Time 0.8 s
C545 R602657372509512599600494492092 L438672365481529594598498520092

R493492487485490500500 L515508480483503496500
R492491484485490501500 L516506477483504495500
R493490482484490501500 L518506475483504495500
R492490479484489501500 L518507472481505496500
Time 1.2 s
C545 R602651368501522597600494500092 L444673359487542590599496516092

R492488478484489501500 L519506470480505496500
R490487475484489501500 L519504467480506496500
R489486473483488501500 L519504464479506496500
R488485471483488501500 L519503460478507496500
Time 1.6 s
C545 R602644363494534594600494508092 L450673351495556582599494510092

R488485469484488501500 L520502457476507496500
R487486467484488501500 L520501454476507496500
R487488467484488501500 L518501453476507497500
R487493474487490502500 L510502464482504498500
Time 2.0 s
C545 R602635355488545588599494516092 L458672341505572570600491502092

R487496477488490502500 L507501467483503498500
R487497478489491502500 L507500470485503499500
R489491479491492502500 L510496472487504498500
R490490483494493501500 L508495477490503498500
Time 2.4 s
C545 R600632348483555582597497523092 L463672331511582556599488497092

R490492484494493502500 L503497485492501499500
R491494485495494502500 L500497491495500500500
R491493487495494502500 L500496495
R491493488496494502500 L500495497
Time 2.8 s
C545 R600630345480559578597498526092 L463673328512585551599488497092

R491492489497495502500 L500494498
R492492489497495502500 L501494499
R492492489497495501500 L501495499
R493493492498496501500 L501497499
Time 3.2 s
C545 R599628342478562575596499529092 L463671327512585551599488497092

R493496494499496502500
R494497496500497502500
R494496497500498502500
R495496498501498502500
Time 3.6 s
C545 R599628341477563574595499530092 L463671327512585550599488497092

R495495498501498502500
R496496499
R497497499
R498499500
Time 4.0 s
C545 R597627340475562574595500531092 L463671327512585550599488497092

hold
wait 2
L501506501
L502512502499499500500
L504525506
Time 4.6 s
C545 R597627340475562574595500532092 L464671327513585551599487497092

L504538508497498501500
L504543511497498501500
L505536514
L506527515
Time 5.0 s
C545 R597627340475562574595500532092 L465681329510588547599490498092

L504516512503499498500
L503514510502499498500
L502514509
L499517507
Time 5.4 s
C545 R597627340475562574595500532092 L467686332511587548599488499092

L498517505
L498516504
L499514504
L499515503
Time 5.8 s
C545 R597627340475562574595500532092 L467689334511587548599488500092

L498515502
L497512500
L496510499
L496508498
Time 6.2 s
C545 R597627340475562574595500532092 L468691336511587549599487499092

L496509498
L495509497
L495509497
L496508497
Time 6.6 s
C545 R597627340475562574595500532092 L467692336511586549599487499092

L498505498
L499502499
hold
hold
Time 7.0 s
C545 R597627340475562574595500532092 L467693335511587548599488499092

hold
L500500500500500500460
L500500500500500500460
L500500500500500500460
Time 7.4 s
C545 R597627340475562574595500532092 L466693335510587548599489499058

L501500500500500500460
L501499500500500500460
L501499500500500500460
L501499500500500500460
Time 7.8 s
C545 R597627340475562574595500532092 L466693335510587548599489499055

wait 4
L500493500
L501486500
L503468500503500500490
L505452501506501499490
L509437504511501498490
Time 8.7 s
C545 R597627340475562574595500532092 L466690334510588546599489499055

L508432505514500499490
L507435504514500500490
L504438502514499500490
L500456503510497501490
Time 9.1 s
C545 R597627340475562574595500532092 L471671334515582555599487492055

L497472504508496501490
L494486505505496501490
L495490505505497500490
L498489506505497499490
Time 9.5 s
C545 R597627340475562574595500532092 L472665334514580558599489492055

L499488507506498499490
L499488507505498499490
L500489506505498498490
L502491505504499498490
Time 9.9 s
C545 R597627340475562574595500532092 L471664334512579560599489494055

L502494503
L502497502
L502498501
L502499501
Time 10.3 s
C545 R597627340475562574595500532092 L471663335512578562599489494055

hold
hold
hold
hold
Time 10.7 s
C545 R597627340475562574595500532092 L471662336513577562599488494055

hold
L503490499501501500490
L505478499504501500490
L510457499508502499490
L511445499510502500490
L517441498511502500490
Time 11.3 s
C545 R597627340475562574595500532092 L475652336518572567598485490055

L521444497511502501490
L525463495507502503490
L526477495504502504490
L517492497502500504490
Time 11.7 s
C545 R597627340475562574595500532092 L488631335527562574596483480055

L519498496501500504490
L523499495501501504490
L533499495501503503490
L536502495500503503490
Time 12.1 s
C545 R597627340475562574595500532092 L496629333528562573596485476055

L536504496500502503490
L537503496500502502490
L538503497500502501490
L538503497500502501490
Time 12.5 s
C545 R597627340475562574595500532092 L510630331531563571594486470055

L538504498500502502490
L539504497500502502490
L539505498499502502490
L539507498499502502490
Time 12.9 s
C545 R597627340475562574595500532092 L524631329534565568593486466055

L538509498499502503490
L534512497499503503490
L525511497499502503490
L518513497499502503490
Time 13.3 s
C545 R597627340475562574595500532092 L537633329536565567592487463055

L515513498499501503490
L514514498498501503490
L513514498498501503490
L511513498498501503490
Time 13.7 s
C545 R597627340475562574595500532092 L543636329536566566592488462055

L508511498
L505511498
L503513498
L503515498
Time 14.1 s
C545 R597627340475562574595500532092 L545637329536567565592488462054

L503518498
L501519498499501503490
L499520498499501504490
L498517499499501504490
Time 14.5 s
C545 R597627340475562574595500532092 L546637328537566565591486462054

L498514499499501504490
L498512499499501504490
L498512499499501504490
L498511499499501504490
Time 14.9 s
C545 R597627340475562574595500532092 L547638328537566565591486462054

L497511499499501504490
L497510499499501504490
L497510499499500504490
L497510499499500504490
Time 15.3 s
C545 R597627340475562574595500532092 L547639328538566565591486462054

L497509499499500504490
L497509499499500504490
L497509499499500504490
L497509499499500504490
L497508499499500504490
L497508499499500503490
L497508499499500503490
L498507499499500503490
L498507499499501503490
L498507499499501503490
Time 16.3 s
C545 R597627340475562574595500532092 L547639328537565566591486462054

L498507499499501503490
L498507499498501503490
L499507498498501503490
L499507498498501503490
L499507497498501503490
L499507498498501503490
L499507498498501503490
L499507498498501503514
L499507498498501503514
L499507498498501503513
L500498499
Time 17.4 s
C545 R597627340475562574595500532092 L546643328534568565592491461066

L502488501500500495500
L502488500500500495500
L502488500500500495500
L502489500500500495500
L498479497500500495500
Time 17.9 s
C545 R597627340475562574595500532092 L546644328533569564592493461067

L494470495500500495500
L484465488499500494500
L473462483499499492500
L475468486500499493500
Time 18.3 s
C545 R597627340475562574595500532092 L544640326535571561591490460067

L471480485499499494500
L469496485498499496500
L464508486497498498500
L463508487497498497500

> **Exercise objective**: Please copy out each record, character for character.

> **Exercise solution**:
Time 0.8 s
C545 R602657372509512599600494492092 L438672365481529594598498520092

R493492487485490500500 L515508480483503496500
R492491484485490501500 L516506477483504495500
R493490482484490501500 L518506475483504495500
R492490479484489501500 L518507472481505496500
Time 1.2 s
C545 R602651368501522597600494500092 L444673359487542590599496516092

R492488478484489501500 L519506470480505496500
R490487475484489501500 L519504467480506496500
R489486473483488501500 L519504464479506496500
R488485471483488501500 L519503460478507496500
Time 1.6 s
C545 R602644363494534594600494508092 L450673351495556582599494510092

R488485469484488501500 L520502457476507496500
R487486467484488501500 L520501454476507496500
R487488467484488501500 L518501453476507497500
R487493474487490502500 L510502464482504498500
Time 2.0 s
C545 R602635355488545588599494516092 L458672341505572570600491502092

R487496477488490502500 L507501467483503498500
R487497478489491502500 L507500470485503499500
R489491479491492502500 L510496472487504498500
R490490483494493501500 L508495477490503498500
Time 2.4 s
C545 R600632348483555582597497523092 L463672331511582556599488497092

R490492484494493502500 L503497485492501499500
R491494485495494502500 L500497491495500500500
R491493487495494502500 L500496495
R491493488496494502500 L500495497
Time 2.8 s
C545 R600630345480559578597498526092 L463673328512585551599488497092

R491492489497495502500 L500494498
R492492489497495502500 L501494499
R492492489497495501500 L501495499
R493493492498496501500 L501497499
Time 3.2 s
C545 R599628342478562575596499529092 L463671327512585551599488497092

R493496494499496502500
R494497496500497502500
R494496497500498502500
R495496498501498502500
Time 3.6 s
C545 R599628341477563574595499530092 L463671327512585550599488497092

R495495498501498502500
R496496499
R497497499
R498499500
Time 4.0 s
C545 R597627340475562574595500531092 L463671327512585550599488497092

hold
wait 2
L501506501
L502512502499499500500
L504525506
Time 4.6 s
C545 R597627340475562574595500532092 L464671327513585551599487497092

L504538508497498501500
L504543511497498501500
L505536514
L506527515
Time 5.0 s
C545 R597627340475562574595500532092 L465681329510588547599490498092

L504516512503499498500
L503514510502499498500
L502514509
L499517507
Time 5.4 s
C545 R597627340475562574595500532092 L467686332511587548599488499092

L498517505
L498516504
L499514504
L499515503
Time 5.8 s
C545 R597627340475562574595500532092 L467689334511587548599488500092

L498515502
L497512500
L496510499
L496508498
Time 6.2 s
C545 R597627340475562574595500532092 L468691336511587549599487499092

L496509498
L495509497
L495509497
L496508497
Time 6.6 s
C545 R597627340475562574595500532092 L467692336511586549599487499092

L498505498
L499502499
hold
hold
Time 7.0 s
C545 R597627340475562574595500532092 L467693335511587548599488499092

hold
L500500500500500500460
L500500500500500500460
L500500500500500500460
Time 7.4 s
C545 R597627340475562574595500532092 L466693335510587548599489499058

L501500500500500500460
L501499500500500500460
L501499500500500500460
L501499500500500500460
Time 7.8 s
C545 R597627340475562574595500532092 L466693335510587548599489499055

wait 4
L500493500
L501486500
L503468500503500500490
L505452501506501499490
L509437504511501498490
Time 8.7 s
C545 R597627340475562574595500532092 L466690334510588546599489499055

L508432505514500499490
L507435504514500500490
L504438502514499500490
L500456503510497501490
Time 9.1 s
C545 R597627340475562574595500532092 L471671334515582555599487492055

L497472504508496501490
L494486505505496501490
L495490505505497500490
L498489506505497499490
Time 9.5 s
C545 R597627340475562574595500532092 L472665334514580558599489492055

L499488507506498499490
L499488507505498499490
L500489506505498498490
L502491505504499498490
Time 9.9 s
C545 R597627340475562574595500532092 L471664334512579560599489494055

L502494503
L502497502
L502498501
L502499501
Time 10.3 s
C545 R597627340475562574595500532092 L471663335512578562599489494055

hold
hold
hold
hold
Time 10.7 s
C545 R597627340475562574595500532092 L471662336513577562599488494055

hold
L503490499501501500490
L505478499504501500490
L510457499508502499490
L511445499510502500490
L517441498511502500490
Time 11.3 s
C545 R597627340475562574595500532092 L475652336518572567598485490055

L521444497511502501490
L525463495507502503490
L526477495504502504490
L517492497502500504490
Time 11.7 s
C545 R597627340475562574595500532092 L488631335527562574596483480055

L519498496501500504490
L523499495501501504490
L533499495501503503490
L536502495500503503490
Time 12.1 s
C545 R597627340475562574595500532092 L496629333528562573596485476055

L536504496500502503490
L537503496500502502490
L538503497500502501490
L538503497500502501490
Time 12.5 s
C545 R597627340475562574595500532092 L510630331531563571594486470055

L538504498500502502490
L539504497500502502490
L539505498499502502490
L539507498499502502490
Time 12.9 s
C545 R597627340475562574595500532092 L524631329534565568593486466055

L538509498499502503490
L534512497499503503490
L525511497499502503490
L518513497499502503490
Time 13.3 s
C545 R597627340475562574595500532092 L537633329536565567592487463055

L515513498499501503490
L514514498498501503490
L513514498498501503490
L511513498498501503490
Time 13.7 s
C545 R597627340475562574595500532092 L543636329536566566592488462055

L508511498
L505511498
L503513498
L503515498
Time 14.1 s
C545 R597627340475562574595500532092 L545637329536567565592488462054

L503518498
L501519498499501503490
L499520498499501504490
L498517499499501504490
Time 14.5 s
C545 R597627340475562574595500532092 L546637328537566565591486462054

L498514499499501504490
L498512499499501504490
L498512499499501504490
L498511499499501504490
Time 14.9 s
C545 R597627340475562574595500532092 L547638328537566565591486462054

L497511499499501504490
L497510499499501504490
L497510499499500504490
L497510499499500504490
Time 15.3 s
C545 R597627340475562574595500532092 L547639328538566565591486462054

L497509499499500504490
L497509499499500504490
L497509499499500504490
L497509499499500504490
L497508499499500504490
L497508499499500503490
L497508499499500503490
L498507499499500503490
L498507499499501503490
L498507499499501503490
Time 16.3 s
C545 R597627340475562574595500532092 L547639328537565566591486462054

L498507499499501503490
L498507499498501503490
L499507498498501503490
L499507498498501503490
L499507497498501503490
L499507498498501503490
L499507498498501503490
L499507498498501503514
L499507498498501503514
L499507498498501503513
L500498499
Time 17.4 s
C545 R597627340475562574595500532092 L546643328534568565592491461066

L502488501500500495500
L502488500500500495500
L502488500500500495500
L502489500500500495500
L498479497500500495500
Time 17.9 s
C545 R597627340475562574595500532092 L546644328533569564592493461067

L494470495500500495500
L484465488499500494500
L473462483499499492500
L475468486500499493500
Time 18.3 s
C545 R597627340475562574595500532092 L544640326535571561591490460067

L471480485499499494500
L469496485498499496500
L464508486497498498500
L463508487497498497500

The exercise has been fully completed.